With the rapid development and increasingly application of Artificial Intelligence (AI) technology, specific AI Integrated Circuits (IC) are required to provide powerful and efficient computing capability, which drives the needs in market for types of AI IC suitable for different application situation. Therefore, this course intends to provide the enrolled students with the typical technology, system architecture and design methodology for AI IC design. Moreover, software tool chains are also introduced. This course is to support and enable the students with improved capability to design AI IC.

The content of this course is composed of five sections: 1) Fundamentals of AI and typical algorithms; 2) Technology and system architecture of AI IC, as well as design methodology considering algorithm, software and hardware; 3) Software tool chains related to the application of AI IC; 4) Emerging semiconductor devices, computing modality, circuit design, system architecture, requirement and trend; 5) Practice of AI IC design. The students to be enrolled in this course are required to be with essential knowledge in AI algorithm, software and IC design.

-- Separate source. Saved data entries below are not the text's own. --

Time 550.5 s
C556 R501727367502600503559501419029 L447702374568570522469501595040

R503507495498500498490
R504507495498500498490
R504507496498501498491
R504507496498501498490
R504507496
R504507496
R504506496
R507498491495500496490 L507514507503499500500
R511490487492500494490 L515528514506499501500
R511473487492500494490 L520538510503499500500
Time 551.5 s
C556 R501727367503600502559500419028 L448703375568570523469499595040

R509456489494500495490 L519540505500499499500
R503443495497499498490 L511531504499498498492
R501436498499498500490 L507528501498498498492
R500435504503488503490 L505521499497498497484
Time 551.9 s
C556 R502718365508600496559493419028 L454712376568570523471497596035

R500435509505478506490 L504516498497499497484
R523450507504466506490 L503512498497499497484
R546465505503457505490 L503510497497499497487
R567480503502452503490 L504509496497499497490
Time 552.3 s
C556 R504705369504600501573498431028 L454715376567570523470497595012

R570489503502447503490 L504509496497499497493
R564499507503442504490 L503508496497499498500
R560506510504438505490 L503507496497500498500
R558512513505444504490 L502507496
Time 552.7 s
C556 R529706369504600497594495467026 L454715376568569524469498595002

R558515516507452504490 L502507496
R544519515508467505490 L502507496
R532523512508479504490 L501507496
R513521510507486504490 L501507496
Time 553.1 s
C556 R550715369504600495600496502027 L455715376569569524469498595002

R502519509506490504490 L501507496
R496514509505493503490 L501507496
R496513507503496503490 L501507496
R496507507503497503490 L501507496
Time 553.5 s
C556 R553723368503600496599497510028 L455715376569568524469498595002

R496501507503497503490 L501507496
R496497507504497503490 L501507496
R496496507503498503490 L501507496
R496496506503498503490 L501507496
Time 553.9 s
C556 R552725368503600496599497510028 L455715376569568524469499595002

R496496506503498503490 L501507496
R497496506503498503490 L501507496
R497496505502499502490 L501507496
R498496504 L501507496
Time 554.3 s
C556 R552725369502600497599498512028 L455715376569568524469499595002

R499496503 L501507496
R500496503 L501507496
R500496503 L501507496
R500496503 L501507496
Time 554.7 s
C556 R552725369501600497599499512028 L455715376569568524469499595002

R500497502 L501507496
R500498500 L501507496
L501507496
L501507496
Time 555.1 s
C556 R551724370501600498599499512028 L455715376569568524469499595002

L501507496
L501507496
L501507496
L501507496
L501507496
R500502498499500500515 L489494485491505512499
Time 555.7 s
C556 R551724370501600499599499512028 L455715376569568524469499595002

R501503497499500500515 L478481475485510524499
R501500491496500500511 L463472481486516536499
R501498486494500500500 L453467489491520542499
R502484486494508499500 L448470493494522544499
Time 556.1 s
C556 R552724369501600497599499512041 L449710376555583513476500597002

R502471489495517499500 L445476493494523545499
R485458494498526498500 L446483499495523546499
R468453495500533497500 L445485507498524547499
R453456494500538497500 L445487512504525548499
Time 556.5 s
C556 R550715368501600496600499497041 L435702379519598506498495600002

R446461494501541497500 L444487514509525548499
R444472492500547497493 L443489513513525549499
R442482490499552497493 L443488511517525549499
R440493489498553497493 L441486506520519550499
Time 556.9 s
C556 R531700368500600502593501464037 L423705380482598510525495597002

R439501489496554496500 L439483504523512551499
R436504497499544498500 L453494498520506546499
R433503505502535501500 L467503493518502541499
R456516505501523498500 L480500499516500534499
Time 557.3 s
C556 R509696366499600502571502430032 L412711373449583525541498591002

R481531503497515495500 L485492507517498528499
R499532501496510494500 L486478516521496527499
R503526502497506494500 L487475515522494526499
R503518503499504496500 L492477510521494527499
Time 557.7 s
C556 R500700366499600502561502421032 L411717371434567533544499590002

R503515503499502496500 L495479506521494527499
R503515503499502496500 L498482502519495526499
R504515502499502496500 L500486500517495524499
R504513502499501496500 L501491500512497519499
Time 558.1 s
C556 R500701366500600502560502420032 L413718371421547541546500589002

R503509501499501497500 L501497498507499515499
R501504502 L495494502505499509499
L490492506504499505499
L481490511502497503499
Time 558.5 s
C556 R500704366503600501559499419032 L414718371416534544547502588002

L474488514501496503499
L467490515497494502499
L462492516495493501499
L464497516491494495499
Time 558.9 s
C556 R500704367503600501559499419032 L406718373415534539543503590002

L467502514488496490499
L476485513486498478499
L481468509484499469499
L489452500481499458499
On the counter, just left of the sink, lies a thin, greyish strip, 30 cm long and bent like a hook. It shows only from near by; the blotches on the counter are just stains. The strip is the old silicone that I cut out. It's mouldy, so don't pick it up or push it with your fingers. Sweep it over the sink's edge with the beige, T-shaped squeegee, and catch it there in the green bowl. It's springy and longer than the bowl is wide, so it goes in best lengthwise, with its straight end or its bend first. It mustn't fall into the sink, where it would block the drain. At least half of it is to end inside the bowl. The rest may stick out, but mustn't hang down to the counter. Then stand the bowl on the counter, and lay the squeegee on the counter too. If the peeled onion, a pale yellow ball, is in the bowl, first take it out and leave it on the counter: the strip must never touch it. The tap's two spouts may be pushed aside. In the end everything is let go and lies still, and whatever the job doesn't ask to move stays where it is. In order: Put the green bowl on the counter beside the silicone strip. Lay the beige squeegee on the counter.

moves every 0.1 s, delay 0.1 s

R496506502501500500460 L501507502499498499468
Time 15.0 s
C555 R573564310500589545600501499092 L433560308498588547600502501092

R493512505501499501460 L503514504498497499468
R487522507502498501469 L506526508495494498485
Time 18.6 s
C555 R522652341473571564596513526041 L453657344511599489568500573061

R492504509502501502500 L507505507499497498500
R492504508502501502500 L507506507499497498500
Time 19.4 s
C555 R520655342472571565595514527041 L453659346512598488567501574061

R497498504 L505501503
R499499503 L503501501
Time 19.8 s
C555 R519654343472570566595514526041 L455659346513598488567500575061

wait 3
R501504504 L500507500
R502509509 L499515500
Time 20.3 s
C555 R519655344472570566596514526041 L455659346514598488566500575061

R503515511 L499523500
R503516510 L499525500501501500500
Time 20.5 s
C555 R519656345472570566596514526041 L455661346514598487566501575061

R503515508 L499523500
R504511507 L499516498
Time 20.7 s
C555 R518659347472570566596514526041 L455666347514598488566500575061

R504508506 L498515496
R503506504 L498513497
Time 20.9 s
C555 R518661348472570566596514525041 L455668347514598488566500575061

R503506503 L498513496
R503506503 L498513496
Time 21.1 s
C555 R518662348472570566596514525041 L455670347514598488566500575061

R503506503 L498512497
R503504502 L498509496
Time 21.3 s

人工智能技術的飛速發展和日益廣泛的應用，需要專門的人工智能芯片提供強大、高效的計算能力，因此形成了對適用不同應用場景的多型人工智能芯片的市場需求。有鑒於此，這門課程引導參加此課程的學生學習人工智能芯片的技術和系統架構、算法軟件硬件相結合的設計方法、以及相關的工具鏈，以使能學生提高設計人工智能芯片和相關軟件工具鏈的能力。

在本課程中學生將學習五部分的知識：1）人工智能基礎和代表性算法；2）人工智能芯片的技術基礎、芯片架構、算法軟件硬件相結合的設計方法；3）人工智能芯片相關的工具鏈；4）新興的半導體器件、計算方法、芯片設計、系統架構、需求與趨勢；5）人工智能芯片設計實踐。參加本課程的學生需要具有基本的人工智能算法知識、軟件知識和芯片設計知識。

Syllabus

Introduction to artificial intelligence IC
Fundamentals of AI algorithms
Characteristics of AI computing
Architectures of AI IC – Overview
Architectures of AI IC – Operator
Architectures of AI IC – Data flow
Architectures of AI IC – Advance
Design methodology of AI IC
Tool chains of AI IC
Emerging devices, architectures and trend

Learning Outcome

Upon successful completion of this course, students will be able to:
1. Understand the introductory knowledge and typical algorithms of AI computing.
2. Understand the typical techniques and representative architectures of AI IC.
3. Understand the Domain-Specific Architecture (DSA) design methodology including algorithm, hardware and software.
4. Understand the software tools for the application of AI IC.
5. Understand emerging semiconductor devices, system architecture, requirement and trend.
6. Obtain practical experience of system development including requirement analysis, algorithm optimization, IC architecture and module design.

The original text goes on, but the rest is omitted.